Ordinal Data: Numerical data where the order, not the value, is what’s important. An example would be the order in which people win a competition (1st place, 2nd place, etc.).
Nominal Data: Categorical data that can be represented by a number, but can also be represented by a categorical label. An example would be country, continent, and gender.

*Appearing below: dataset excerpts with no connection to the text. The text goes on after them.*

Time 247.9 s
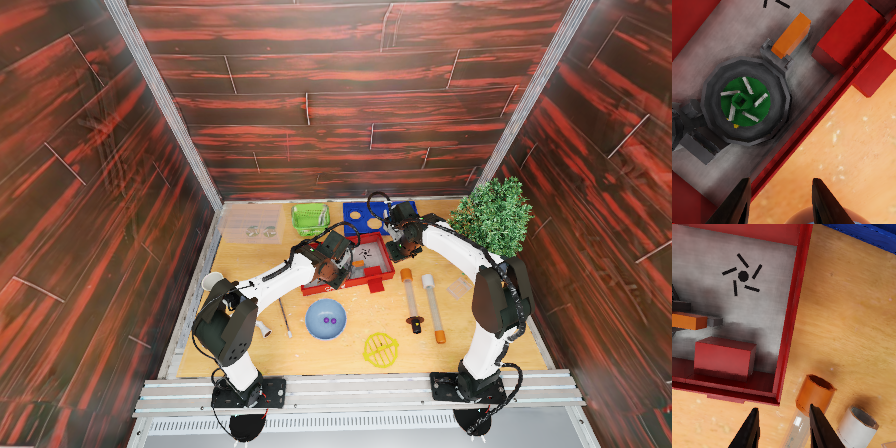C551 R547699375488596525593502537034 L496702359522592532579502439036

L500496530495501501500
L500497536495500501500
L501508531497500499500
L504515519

My model looks at political party (nominal data), age (continuous data), geographic location (ordinal data), and education level (ordinal data). More specifically, it looks at education level and age as predictors for what political party a person might align with. An example of a prediction with each of these features and target would be that a young person (age 18 - 23) who lives in an urban area with a college level education would vote democrat whereas someone more middle-aged (age 50 - 55) who lives in a rural area with a high school level education might tend to vote republican. Other interesting features to consider would be race, income, sexuality, or gender.

Question 2

Approximating the 50th percentile

Mean: 0.4979341157825613 Median: 0.4939277566355549

alpha: 5.0 beta: 5.0

alt text

Right Skewed Plot

Mean: 0.16588161217678604 Median: 0.12074872930984337

alpha: 1.0 beta: 5.0

alt text

Left Skewed Plot

Mean: 0.9518371815427837 Median: 0.9549910605023373

alpha: 100.0 beta: 5.0

alt text

Question 3

Non scaled histogram looking at the life expectancy in 1952 and 2007:

alt text

Logarithmic transformation looking at the life expectancy in 1952 and 2007:

alt text

Looking at both of these graphs, I believe the plot that best represents the change in life expectancy in various countries in the year 1952 and 2007 is the second plot, or the logarithmic transformation plot, for two reasons. The first has to do with the existence of bins in the second plot and the absence of bins in the first plot. In the first plot the bars don’t totally line up, which makes it more difficult to adequately compare the two years we’re examining. In the second plot, the bars are exactly lined up; making it easier to see that for a specific life expectancy, the years have two different values. The second reason is that in the first plot, the data is scaled in a way that makes it hard to understand. With the logarithmic transformation, comparing the data of 1952 and 2007 becomes clearer, and the heterogeneity of the data becomes more apparent.

Question 4

Non scaled box plot looking at the population in all countries across all years in the dataset:

alt text

Logarithmic transformation looking at the population in all countries across all years in the dataset:

alt text

I believe it is very clear here that the second scaled graph is significantly easier to understand and interpret. In the first graph it’s hard to see the details of the box plot, meaning that crucial details like median, mean, and outliers are very difficult to discern. In the second box plot it’s much easier to see the median, mean, and all other features of the plot. This means that if someone wanted to look at my plot to understand the data plotted, the easily could without trying to read poorly scaled data.